“Città del Vino”: Acone chiama l’Irpinia

0
318
"Città del Vino" in Comune

Formazione, promozione e comunicazione sono le parole chiave per il definitivo salto di qualità del settore vitivinicolo irpino. E’ un appello alla condivisione e alla collaborazione quello che arriva Teobaldo Acone riferimento locale dell’associazione “Città del Vino”. La convenzione sottoscritta di recente con il Comune di Avellino nell’ambito del progetto “Area Vasta” può aprire una nuova stagione di crescita e sviluppo per l’Irpinia. “Ma occorre mettere da parte divisioni e campanilismi”, avverte Acone.

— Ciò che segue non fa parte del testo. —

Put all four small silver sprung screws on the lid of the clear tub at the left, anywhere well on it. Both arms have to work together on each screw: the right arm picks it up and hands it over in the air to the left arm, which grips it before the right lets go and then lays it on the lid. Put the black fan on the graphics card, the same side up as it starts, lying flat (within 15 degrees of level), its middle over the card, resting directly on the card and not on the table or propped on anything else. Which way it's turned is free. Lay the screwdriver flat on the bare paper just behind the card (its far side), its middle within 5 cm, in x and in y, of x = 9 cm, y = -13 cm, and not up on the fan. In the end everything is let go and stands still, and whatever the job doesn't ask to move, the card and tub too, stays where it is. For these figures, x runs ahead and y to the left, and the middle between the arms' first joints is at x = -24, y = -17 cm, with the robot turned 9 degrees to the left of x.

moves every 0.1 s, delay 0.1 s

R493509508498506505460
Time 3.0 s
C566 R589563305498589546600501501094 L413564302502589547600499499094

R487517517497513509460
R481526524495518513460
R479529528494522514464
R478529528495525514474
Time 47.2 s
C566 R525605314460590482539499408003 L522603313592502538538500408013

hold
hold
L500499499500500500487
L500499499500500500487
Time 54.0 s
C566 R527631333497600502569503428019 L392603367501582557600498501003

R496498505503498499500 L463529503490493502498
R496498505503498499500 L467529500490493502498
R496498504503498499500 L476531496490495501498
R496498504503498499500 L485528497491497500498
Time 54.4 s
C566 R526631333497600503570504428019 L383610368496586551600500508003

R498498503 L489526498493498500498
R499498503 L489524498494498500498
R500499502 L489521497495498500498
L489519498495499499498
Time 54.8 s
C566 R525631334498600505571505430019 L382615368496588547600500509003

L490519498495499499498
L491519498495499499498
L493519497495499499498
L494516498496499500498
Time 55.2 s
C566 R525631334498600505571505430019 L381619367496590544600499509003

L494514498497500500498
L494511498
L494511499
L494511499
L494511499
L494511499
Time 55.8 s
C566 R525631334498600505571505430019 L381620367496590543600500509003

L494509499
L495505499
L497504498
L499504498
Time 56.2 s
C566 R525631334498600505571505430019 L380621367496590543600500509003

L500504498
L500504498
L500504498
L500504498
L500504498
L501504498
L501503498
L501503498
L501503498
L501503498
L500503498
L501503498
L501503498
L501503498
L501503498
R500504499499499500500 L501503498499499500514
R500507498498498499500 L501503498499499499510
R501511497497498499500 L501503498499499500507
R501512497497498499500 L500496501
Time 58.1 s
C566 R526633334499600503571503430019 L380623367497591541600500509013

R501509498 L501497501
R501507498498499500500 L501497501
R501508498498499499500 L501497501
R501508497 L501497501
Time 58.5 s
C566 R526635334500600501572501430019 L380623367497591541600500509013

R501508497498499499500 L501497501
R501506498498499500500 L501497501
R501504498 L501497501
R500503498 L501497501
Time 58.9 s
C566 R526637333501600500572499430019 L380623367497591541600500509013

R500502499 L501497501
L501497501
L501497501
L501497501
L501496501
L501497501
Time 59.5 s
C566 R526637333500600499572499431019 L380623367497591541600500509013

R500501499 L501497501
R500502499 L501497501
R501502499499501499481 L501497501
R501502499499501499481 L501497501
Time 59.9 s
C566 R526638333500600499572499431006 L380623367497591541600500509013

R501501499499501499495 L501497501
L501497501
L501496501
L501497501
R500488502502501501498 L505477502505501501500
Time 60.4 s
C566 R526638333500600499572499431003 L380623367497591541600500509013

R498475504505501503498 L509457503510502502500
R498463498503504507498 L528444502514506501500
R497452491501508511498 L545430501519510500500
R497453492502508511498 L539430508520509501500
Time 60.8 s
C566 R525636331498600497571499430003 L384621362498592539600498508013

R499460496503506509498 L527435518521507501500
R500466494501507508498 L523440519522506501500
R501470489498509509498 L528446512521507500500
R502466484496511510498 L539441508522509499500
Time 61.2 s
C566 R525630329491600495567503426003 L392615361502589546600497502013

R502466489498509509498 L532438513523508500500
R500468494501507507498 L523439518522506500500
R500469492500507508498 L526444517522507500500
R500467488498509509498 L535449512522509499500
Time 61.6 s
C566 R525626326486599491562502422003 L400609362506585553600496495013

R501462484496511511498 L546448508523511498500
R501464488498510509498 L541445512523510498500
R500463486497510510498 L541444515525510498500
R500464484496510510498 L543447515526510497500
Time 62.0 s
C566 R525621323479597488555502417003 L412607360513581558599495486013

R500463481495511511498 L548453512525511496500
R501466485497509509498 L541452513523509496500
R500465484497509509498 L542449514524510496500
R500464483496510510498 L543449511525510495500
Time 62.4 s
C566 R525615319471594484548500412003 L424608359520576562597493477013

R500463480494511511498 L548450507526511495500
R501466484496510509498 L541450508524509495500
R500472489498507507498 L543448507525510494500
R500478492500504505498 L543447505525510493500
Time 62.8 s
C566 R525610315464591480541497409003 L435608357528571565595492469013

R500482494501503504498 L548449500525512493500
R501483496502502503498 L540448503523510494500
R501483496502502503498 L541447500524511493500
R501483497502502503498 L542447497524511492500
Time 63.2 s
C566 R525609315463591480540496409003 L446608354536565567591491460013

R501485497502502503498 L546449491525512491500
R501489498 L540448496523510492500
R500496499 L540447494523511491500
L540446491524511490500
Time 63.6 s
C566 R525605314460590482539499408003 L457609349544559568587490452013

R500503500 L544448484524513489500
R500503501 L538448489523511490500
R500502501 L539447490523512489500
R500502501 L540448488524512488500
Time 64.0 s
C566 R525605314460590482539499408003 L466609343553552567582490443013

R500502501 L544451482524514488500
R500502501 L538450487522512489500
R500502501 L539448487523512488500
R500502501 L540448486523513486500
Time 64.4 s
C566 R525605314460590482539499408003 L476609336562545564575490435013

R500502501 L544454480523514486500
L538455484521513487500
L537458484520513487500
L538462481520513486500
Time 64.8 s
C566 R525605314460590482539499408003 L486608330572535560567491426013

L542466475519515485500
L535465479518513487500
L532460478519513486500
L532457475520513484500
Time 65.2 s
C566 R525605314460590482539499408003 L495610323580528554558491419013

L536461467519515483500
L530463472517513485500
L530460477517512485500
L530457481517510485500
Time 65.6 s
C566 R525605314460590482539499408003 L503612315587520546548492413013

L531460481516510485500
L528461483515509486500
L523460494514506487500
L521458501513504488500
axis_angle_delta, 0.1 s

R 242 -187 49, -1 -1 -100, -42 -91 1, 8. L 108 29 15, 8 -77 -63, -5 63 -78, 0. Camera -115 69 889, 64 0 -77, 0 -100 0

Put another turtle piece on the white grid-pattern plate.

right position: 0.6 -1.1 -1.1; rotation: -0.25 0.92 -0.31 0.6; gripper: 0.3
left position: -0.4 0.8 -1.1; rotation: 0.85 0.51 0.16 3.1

Al progetto dell’Area Vasta hanno già aderito 45 comuni irpini. La filiera vitivinicola, fatta eccezione per Taurasi e l’area del rosso per eccellenza, è ben rappresentata. Acone spera in un ulteriore allargamento della partecipazione. “Il territorio deve essere rappresentato al meglio. I nostri vini sono una straordinaria ricchezza per la provincia irpina e la Campania più in generale. Occorre fare sistema e lavorare in sinergia per alimentare il movimento turistico di settore”.

Le strade del vino, progetto immaginato dalla Provincia di Avellino negli anni ’90, è una sfida da rilanciare al più presto. “Le cantine della nostra provincia devono organizzarsi al meglio per ospitare turisti e visitatori. Non basta produrre un buon vino, bisogna dotarsi delle strutture e dei servizi necessari per un’accoglienza di qualità”, aggiunge Acone.

L’ambasciatore di “Città del Vino” si rivolge anche al Consorzio di Tutela che, dopo il riconoscimento ministeriale, è chiamato a tutelare e garantire un elevato livello qualitativo delle produzioni locali. “Può svolgere una funzione fondamentale sul territorio, di controllo ma soprattutto di promozione, tutela e stimolo dei nostri produttori. Per il salto di qualità serve la collaborazione di tutti. La disponibilità manifestata di recente dalla Camera di Commercio (qui l’intervista del presidente Oreste La Stella) è sicuramente un ottimo punto di partenza”.